Crónica personal
Pilar Cernuda
Salazar, otra pesadilla
El viejo rockero acababa de leer la que dicen es la novela del año, Caledonian Road, de Andrew O‘Hagan. Más de seiscientas páginas describiendo la sociedad británica actual con la precisión de un cirujano, y al final le había invadido la amargura de saber que el Londres colorista de Picadilly Circus, que en su día le hizo soñar con ser James Bond, Mick Jagger o Michael Caine, era ahora un lugar contaminado por el dinero sucio, donde la chulería de los poderosos crece más incluso que los precios de los pubs, y en el que sus habitantes se hunden en la desesperanza incapaces de encontrar una salida a sus vidas, rodeados de activistas enamorados de si mismos e intelectuales sin argumentos. Algo así ya sucedió cuando al marchitarse las flores que los hippies llevaban en sus cabelleras en la California de los sesenta, la luz y el optimismo que irradiaban sus sueños de amor y libertad se convirtieron en suciedad, abandono y manadas errantes de vagabundos solitarios, perdidos en busca de un camino que los llevara a algún lado, lejos de todo, donde poder desaparecer sin molestar a nadie. Él mismo se sentía raro. De joven abrazó al rock como el lenguaje propio que le permitió lanzar al mundo sus deseos, diatribas, pasiones y lamentos.

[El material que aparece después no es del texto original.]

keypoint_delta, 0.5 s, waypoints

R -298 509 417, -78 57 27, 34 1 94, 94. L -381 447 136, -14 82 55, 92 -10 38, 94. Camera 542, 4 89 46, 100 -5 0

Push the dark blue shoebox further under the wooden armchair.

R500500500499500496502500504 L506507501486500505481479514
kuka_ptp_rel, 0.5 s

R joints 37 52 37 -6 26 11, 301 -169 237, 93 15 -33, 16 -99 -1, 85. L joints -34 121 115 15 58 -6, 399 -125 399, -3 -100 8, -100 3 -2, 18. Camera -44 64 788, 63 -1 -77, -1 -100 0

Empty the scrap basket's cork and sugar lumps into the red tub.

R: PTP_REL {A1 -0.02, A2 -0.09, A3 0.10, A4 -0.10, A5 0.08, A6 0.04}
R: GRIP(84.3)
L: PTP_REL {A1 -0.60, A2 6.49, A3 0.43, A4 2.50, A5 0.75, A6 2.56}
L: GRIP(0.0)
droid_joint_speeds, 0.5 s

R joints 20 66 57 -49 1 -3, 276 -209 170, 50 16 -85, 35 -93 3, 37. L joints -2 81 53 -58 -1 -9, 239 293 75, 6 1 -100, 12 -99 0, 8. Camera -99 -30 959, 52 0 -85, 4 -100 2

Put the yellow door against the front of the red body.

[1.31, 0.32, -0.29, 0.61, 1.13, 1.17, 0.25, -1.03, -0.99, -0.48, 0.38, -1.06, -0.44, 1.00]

Pero ahora aquel espíritu juvenil lo compartía en conciertos a los que asistían ancianos con problemas en sus huesos y esto le desconcertaba sobremanera. Se mantenía íntegro y fiel a lo que fue, pero con sus vaqueros apretados y sus camisetas de los Rolling sabía que un viejo ilusionado y con comportamiento de adolescente tardío, resultaba más patético que atractivo, por muy auténtico que fuera. Envejecer no le gustaba y le dolía sospechar que era algo que no iba a saber hacer con dignidad.
Una amiga le recomendó cambiar de estilo musical, ya que tenía estudios musicales con formación clásica y era un buen intérprete de piano y guitarra. Le dijo que abandonara su idealismo y que aceptara el paso del tiempo. Pero se negó. Era consciente de que estaba atrapado de por vida entre la realidad y sus deseos, en una prisión oscura de la que nunca saldría. Pero cada vez que subía a un escenario acompañado por su guitarra, en su celda se abría una ventana y entraba la luz que le hacía sonreír.